En cas de désaccord sur les rectifications notifiées sur le fondement du présent article, le litige peut être soumis, à la demande du contribuable ou de l’administration, à l’avis du comité mentionné au deuxième alinéa de l’article L. 64 du présent livre ».

Un dispositif « à deux visées différentes »

La « première visée » réside dans l’assiette, qui écarte des actes face à un montage dont l’objectif fiscal revêt un caractère « principal », mais sans appliquer automatiquement les majorations (de 80%) ;

La « seconde visée » conserve « l’exclusivité fiscale » et les majorations de 80 %, et dont la nature est, elle, très nettement « répressive ».

C’est la traduction de la recommandation n° 6 du rapport d’information n°1236 déposé par la Commission des Finances de l’Assemblée Nationale le 12 septembre 2019.

Recommandation n° 6 : « assouplir l’abus de droit, dans la branche de fraude à la loi, pour l’appliquer aux opérations à motivation fiscale principale et non plus exclusive, tout en réservant les majorations prévues aux motifs exclusivement fiscaux, et mettre en place une procédure de rescrit sur la nature principale du motif fiscal d’une opération ».

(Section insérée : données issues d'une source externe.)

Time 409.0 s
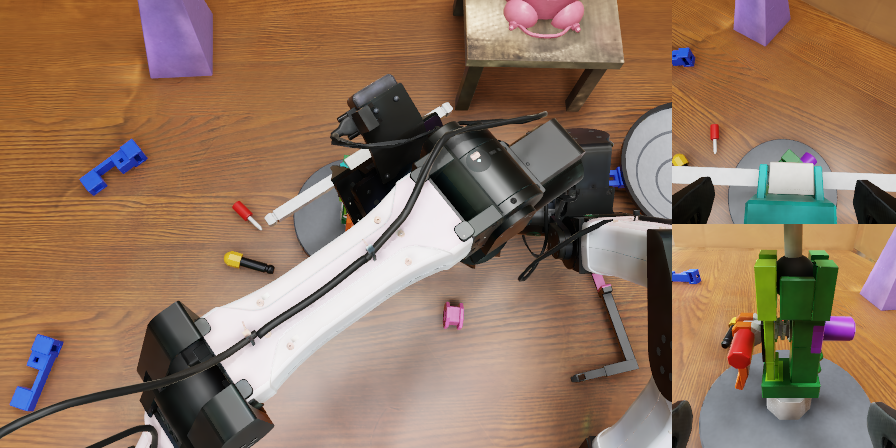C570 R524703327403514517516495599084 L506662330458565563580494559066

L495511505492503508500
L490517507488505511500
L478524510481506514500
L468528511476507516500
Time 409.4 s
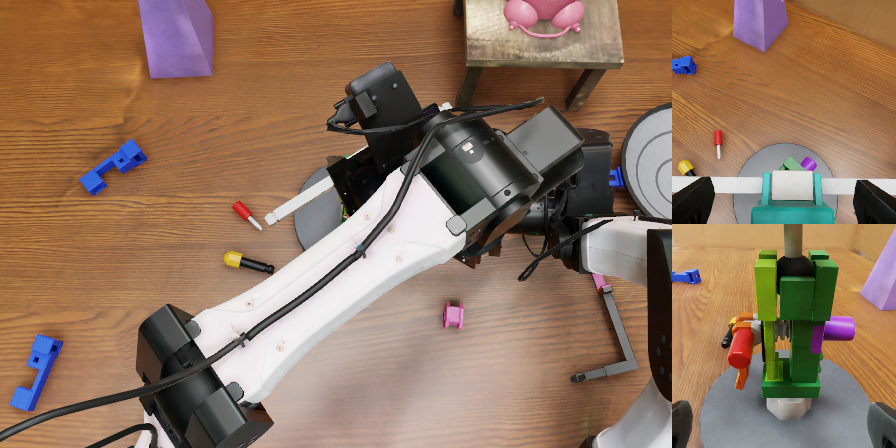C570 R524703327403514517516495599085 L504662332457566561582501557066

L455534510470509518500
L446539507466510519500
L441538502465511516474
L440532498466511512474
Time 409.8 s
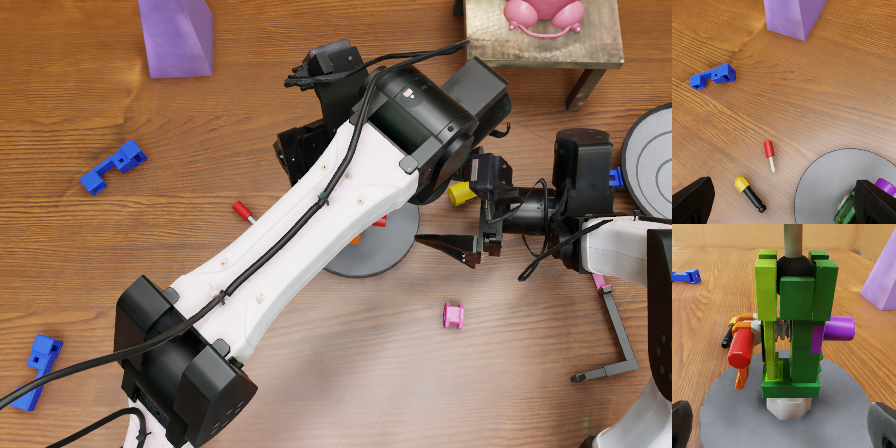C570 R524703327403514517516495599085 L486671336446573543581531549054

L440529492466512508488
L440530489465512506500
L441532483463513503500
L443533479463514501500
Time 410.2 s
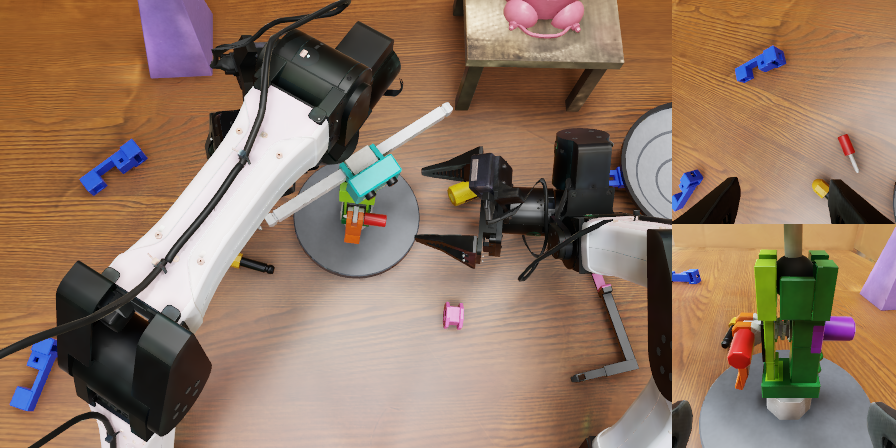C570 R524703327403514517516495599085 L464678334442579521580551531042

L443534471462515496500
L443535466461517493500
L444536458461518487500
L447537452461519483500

La mesure adoptée prévoit que la majoration de 80 % prévue à l’article 1729-b du Code Général des Impôts (CGI) ne s’appliquera qu’aux seuls abus de droit « par fictivité » et aux abus de droit « à la motivation fiscale exclusive ».

La mise en oeuvre de l’article L64 A nouveau conduira à une « requalification du schéma », l’administration étant en droit d’écarter, et non à l’application de pénalités de 80%.

Un tel élargissement du champ d’application de l’abus de droit fiscal (article L. 64 A du LPF) s’appliquera aux rectifications notifiées à compter du 1er janvier 2021 portant sur des actes passés ou réalisés à compter du 1er janvier 2020.

Il est en outre prévu la mise en place d’une « procédure de rescrit » sur la « nature principale du motif fiscal d’une opération ».